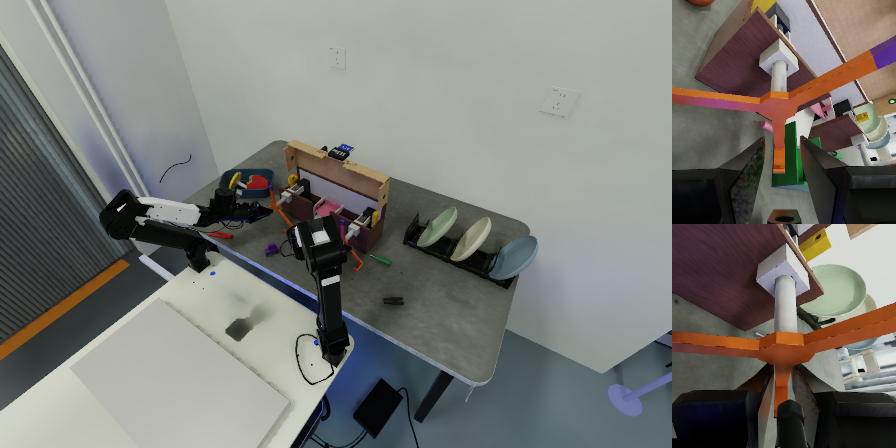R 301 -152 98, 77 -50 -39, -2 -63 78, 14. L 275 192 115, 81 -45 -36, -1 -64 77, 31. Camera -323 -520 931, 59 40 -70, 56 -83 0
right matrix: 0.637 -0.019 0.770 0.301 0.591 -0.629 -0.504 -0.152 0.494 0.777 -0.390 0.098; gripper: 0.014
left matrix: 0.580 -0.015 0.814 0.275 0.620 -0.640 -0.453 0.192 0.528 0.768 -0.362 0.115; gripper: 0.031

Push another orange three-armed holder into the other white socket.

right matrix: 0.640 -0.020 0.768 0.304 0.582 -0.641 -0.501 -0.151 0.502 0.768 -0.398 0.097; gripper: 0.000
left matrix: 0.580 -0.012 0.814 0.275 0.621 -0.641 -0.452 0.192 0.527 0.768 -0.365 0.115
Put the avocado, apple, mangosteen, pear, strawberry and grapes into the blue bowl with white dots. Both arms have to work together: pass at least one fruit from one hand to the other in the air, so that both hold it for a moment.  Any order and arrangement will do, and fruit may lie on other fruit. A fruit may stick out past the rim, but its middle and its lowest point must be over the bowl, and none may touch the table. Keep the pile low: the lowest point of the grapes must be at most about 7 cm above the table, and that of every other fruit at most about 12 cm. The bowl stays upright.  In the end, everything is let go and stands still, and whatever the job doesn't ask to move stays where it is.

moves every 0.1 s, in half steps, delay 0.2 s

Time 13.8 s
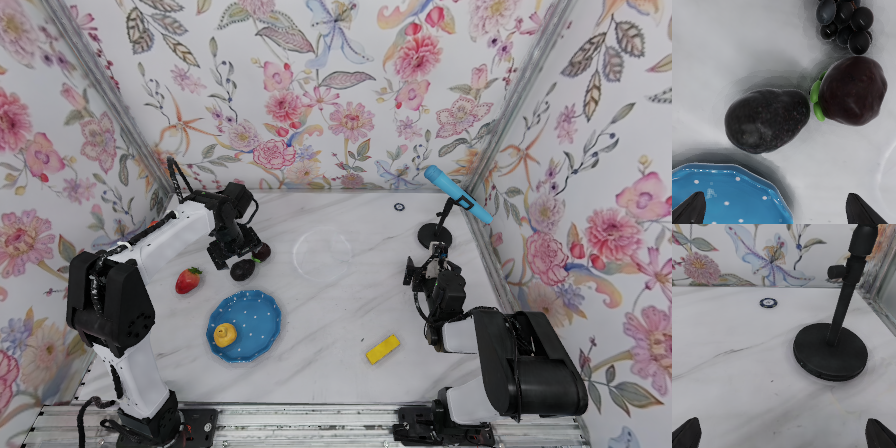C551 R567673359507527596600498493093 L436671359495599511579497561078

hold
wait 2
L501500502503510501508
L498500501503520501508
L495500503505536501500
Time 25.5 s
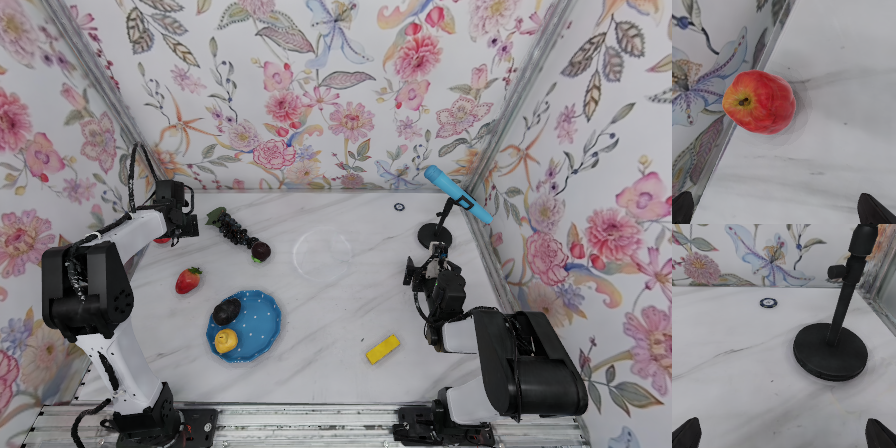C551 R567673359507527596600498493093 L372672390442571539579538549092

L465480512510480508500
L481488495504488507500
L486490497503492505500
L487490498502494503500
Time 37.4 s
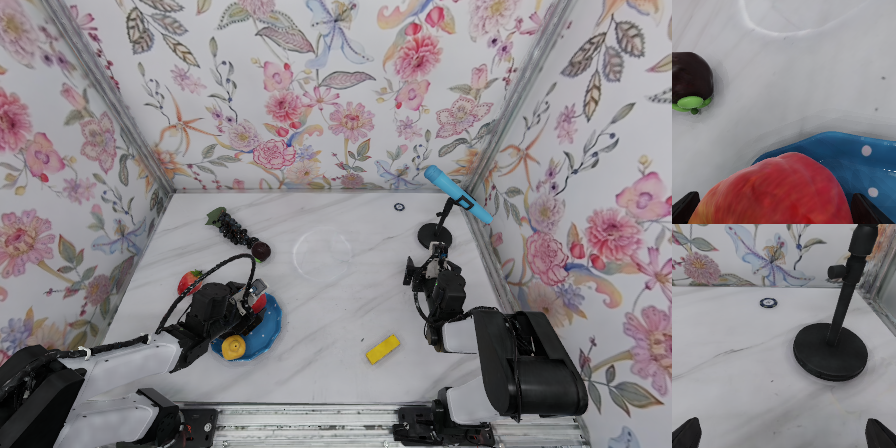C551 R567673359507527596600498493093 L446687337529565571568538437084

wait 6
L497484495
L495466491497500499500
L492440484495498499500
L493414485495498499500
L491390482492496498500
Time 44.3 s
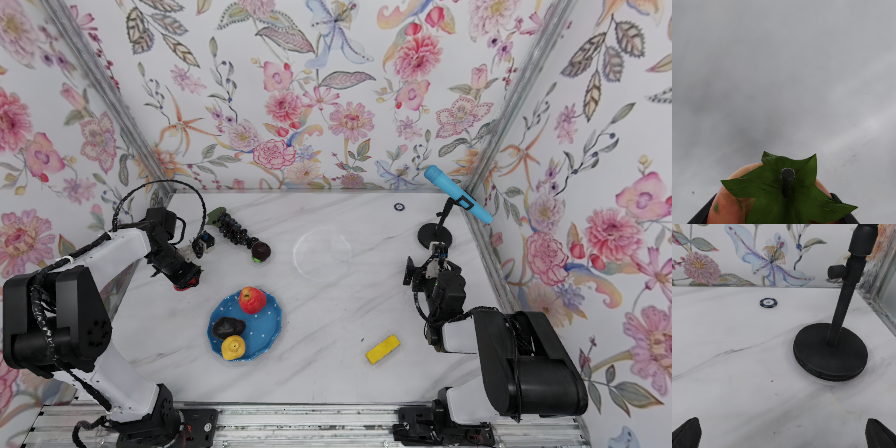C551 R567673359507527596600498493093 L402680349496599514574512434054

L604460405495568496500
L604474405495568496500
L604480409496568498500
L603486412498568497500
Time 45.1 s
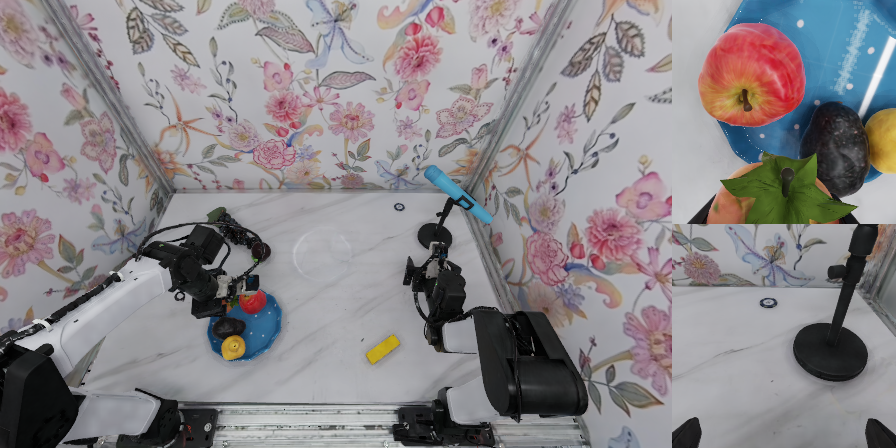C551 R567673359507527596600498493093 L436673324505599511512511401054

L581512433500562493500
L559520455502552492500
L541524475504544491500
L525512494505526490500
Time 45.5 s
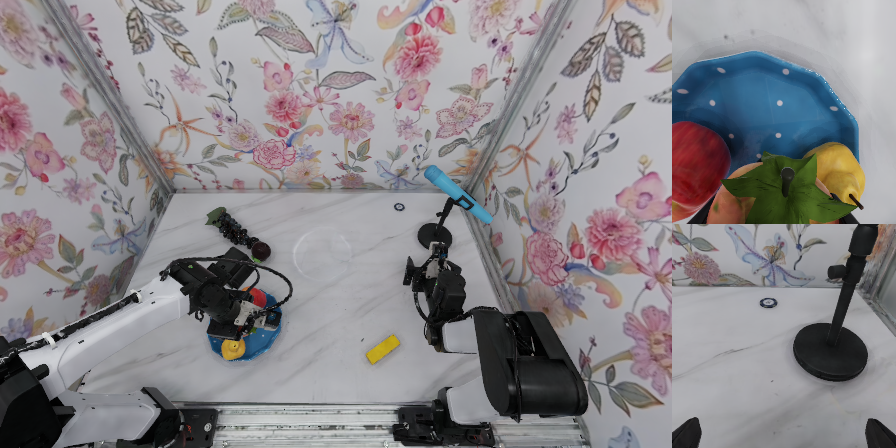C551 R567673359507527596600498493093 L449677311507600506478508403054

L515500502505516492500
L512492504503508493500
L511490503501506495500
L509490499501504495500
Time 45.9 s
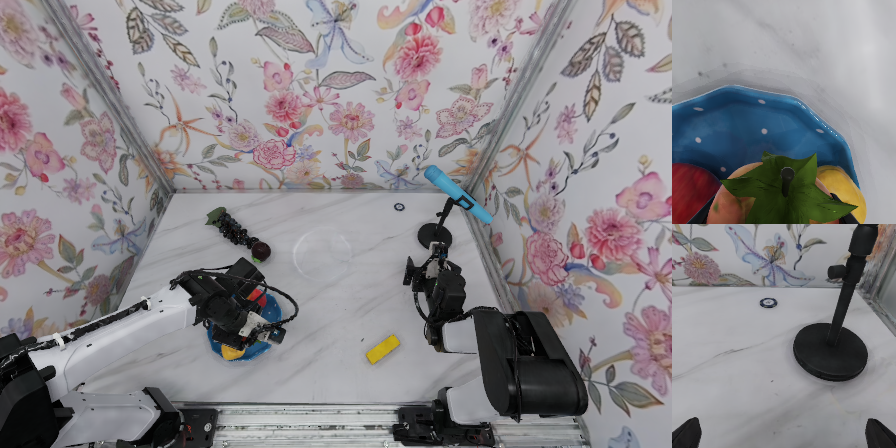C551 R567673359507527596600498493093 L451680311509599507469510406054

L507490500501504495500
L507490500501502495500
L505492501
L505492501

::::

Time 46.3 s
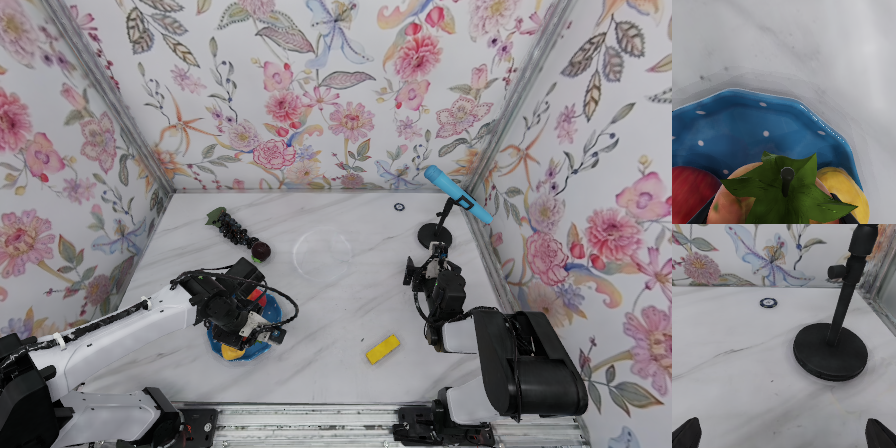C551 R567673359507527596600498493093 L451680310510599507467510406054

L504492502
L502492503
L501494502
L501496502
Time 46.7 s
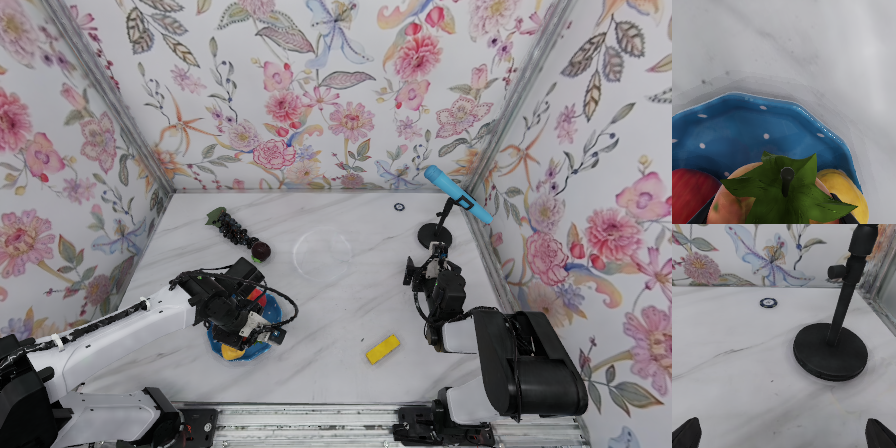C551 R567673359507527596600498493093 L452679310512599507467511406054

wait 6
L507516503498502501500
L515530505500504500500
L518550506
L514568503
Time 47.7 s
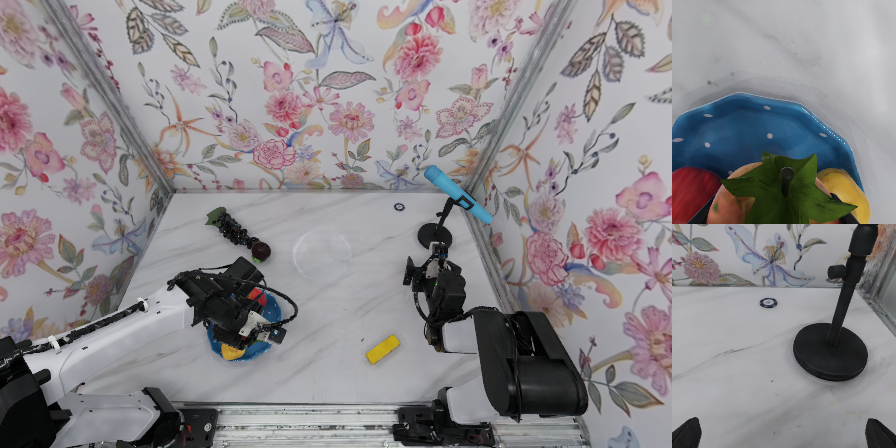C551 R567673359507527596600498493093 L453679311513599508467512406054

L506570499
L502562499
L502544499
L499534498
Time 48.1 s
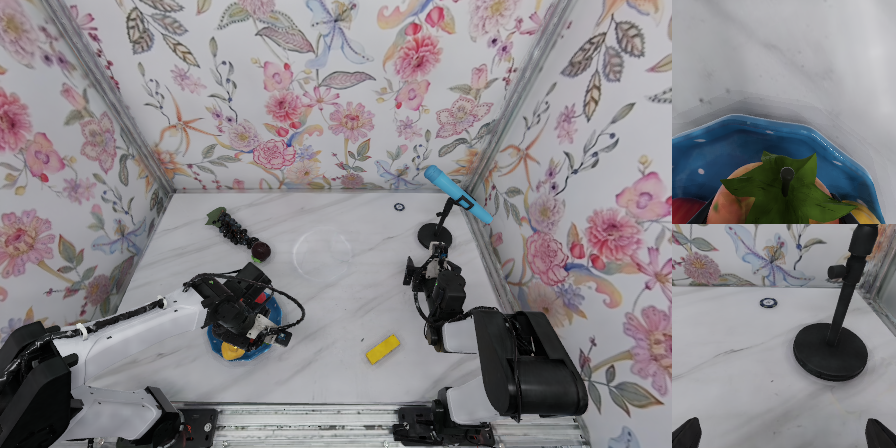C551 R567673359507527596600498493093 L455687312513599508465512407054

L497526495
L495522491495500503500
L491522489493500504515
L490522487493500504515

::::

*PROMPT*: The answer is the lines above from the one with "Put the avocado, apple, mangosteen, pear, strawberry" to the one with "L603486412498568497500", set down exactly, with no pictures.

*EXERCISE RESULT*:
Put the avocado, apple, mangosteen, pear, strawberry and grapes into the blue bowl with white dots. Both arms have to work together: pass at least one fruit from one hand to the other in the air, so that both hold it for a moment.  Any order and arrangement will do, and fruit may lie on other fruit. A fruit may stick out past the rim, but its middle and its lowest point must be over the bowl, and none may touch the table. Keep the pile low: the lowest point of the grapes must be at most about 7 cm above the table, and that of every other fruit at most about 12 cm. The bowl stays upright.  In the end, everything is let go and stands still, and whatever the job doesn't ask to move stays where it is.

moves every 0.1 s, in half steps, delay 0.2 s

Time 13.8 s
C551 R567673359507527596600498493093 L436671359495599511579497561078

hold
wait 2
L501500502503510501508
L498500501503520501508
L495500503505536501500
Time 25.5 s
C551 R567673359507527596600498493093 L372672390442571539579538549092

L465480512510480508500
L481488495504488507500
L486490497503492505500
L487490498502494503500
Time 37.4 s
C551 R567673359507527596600498493093 L446687337529565571568538437084

wait 6
L497484495
L495466491497500499500
L492440484495498499500
L493414485495498499500
L491390482492496498500
Time 44.3 s
C551 R567673359507527596600498493093 L402680349496599514574512434054

L604460405495568496500
L604474405495568496500
L604480409496568498500
L603486412498568497500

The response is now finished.